One of the keys to eating healthy is to have something prepared ahead of time … or at least have a plan. Otherwise, when you’re hungry and in a rush, it’s too easy or tempting to grab something “quick” that usually isn’t so healthy.
I try to have a good plan at the beginning of the week of what I’m going to be eating that week … or at the very least, a rough idea. However, the last two weeks were really busy for me, and I found myself “winging it” every day.
I can get away with this for a few days by using leftovers, or I often have cooked rice or quinoa in the frig that I can use as a base for a quick meal, or sometimes I have something in my freezer. But this week it eventually caught up with me, and on Wednesday I found myself at lunchtime with nothing to eat and very little time.
Raw green beans?
Another key to eating healthy is to have a stocked pantry (so you have all the ingredients you need when preparing a meal). And in that stocked pantry, include some emergency staples to fall back on.
Taking a peek in my pantry, I discovered I had a can of butter beans, some of my favorite olives, and an onion. My frig offered a cucumber and I grabbed some parsley from the garden. In less than 5 minutes this beautiful salad was sitting before me. And it was by far the most delicious dish I’d eaten all week!
I’ve since discovered that a diced tomato makes a yummy addition to this salad.
- 3 cups (two 15-ounce cans) cooked butter beans, drained
- 2 pickling cucumbers, diced small – see note
- 1 (6-ounce?) can olives (These are my favorite.)
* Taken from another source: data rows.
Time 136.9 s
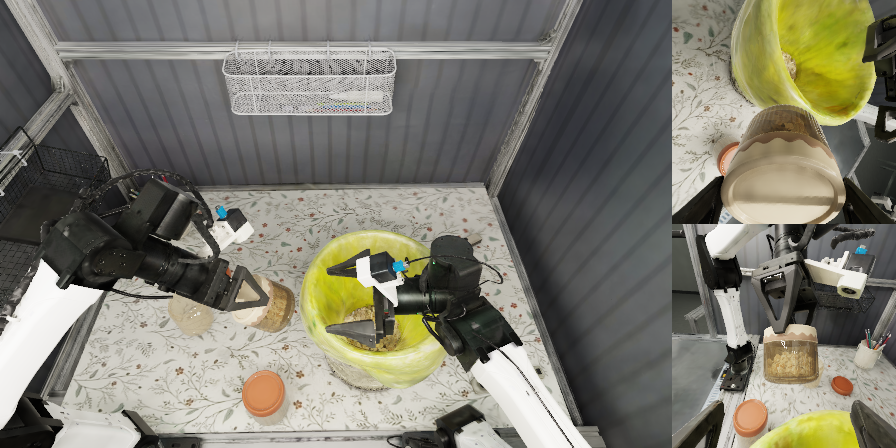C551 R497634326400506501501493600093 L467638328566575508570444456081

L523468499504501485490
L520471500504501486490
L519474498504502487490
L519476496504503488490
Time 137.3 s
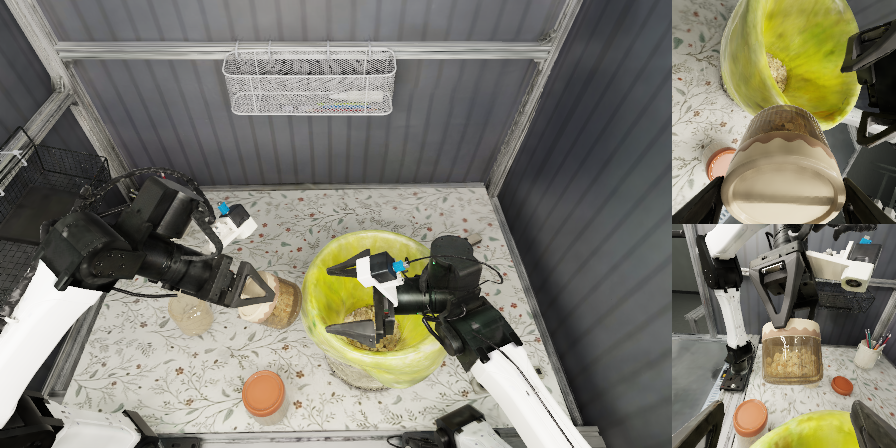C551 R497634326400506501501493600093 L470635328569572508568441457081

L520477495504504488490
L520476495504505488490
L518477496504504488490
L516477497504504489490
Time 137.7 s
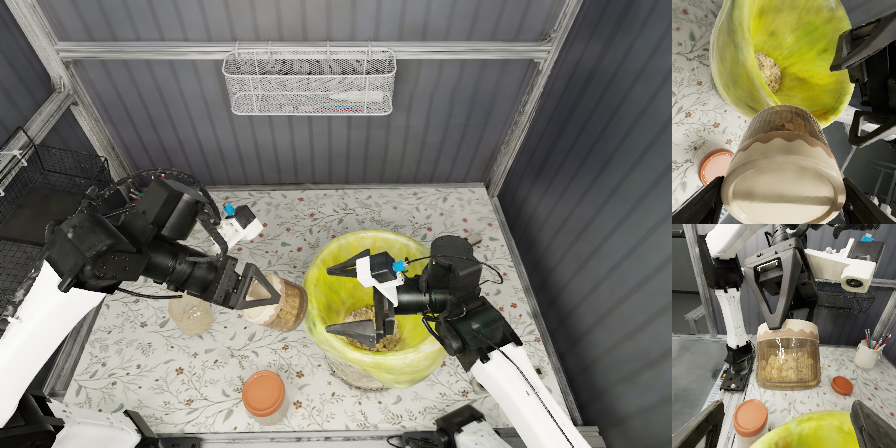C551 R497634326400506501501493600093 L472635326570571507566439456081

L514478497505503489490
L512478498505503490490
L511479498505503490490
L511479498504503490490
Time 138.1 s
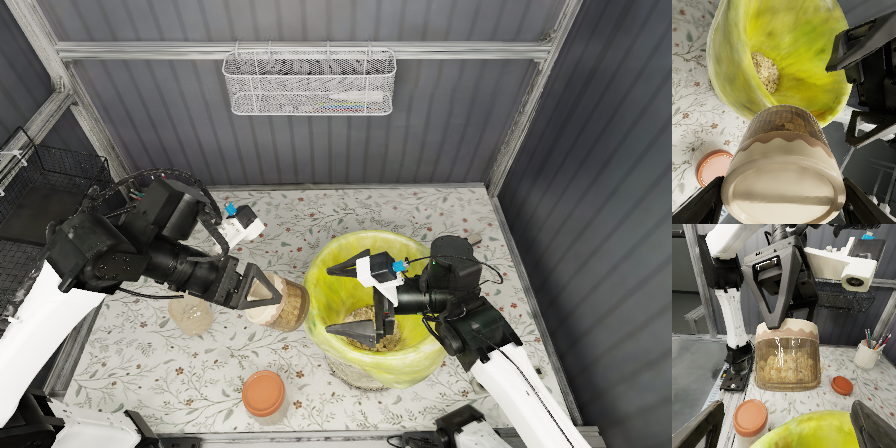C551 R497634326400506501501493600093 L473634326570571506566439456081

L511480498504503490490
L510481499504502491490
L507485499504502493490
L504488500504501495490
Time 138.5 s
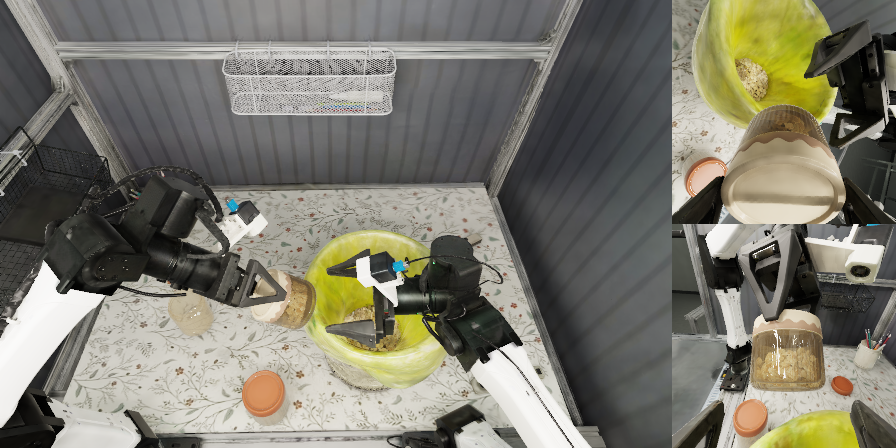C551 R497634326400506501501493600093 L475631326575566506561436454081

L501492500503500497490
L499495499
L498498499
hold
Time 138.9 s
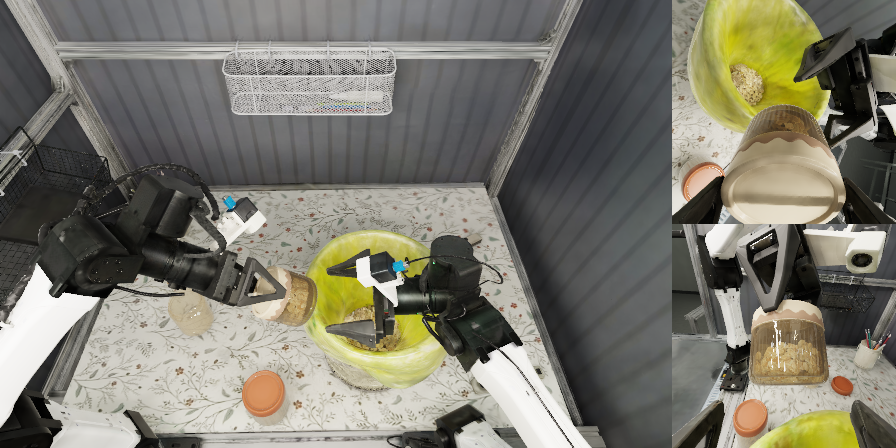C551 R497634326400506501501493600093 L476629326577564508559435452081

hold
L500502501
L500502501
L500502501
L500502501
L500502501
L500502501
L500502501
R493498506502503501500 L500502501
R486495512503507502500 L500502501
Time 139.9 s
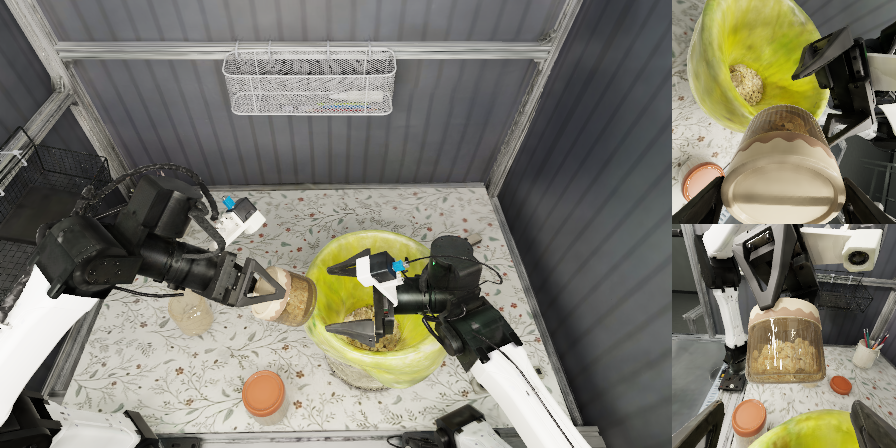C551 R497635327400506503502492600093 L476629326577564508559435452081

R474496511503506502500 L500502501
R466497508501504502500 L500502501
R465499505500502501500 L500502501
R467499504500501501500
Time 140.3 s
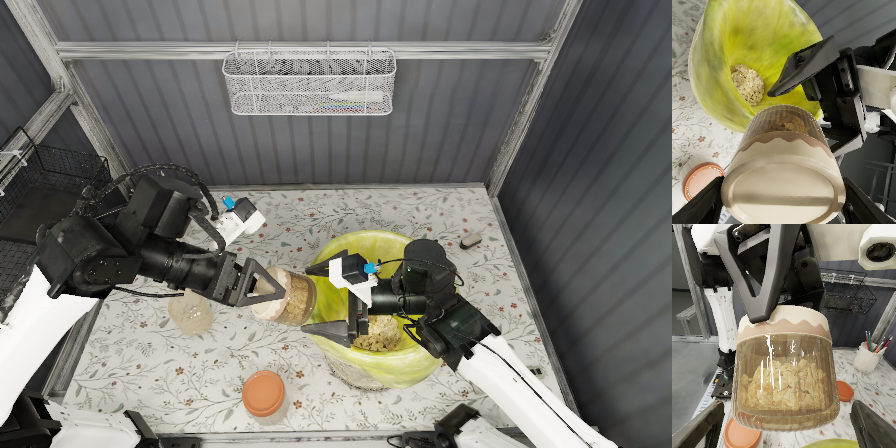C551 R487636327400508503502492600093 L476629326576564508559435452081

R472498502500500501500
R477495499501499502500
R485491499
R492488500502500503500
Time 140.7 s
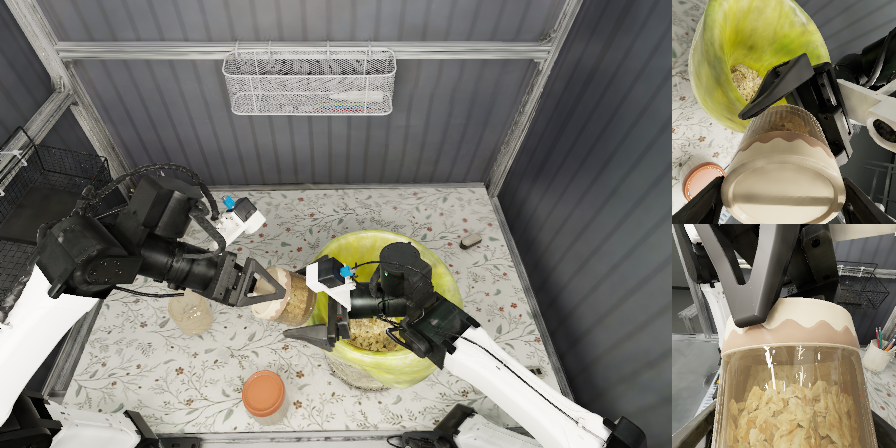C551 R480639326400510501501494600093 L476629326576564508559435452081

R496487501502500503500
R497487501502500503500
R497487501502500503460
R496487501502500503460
- 1/3 cup chopped fresh parsley
- 1/2 large red onion, cut into slivers
- 1/4 cup lemon juice
- 1 tablespoon olive oil – optional
- 2 teaspoons granulated onion
- 1/2 teaspoon dried basil
- 1/4 teaspoon dried dill – optional
- 1/4 teaspoon granulated garlic or 1 to 2 crushed garlic cloves
- 1/2 teaspoon salt – or to taste
- 1 ripe tomato, diced
- Combine all ingredients, except diced tomatoes, and mix well.
- Gently stir in tomatoes.
- Adjust seasonings to taste.
Serve chilled or at room temperature.
It took me exactly 4 minutes and 28 seconds to make half of this recipe amount for myself for lunch. With a Veggie Chopper (one of my favorite kitchen tools) you can still make a full recipe or even a double recipe in about 5 minutes. If cutting vegetables by hand, you may want to add 2 or 3 minutes to the time.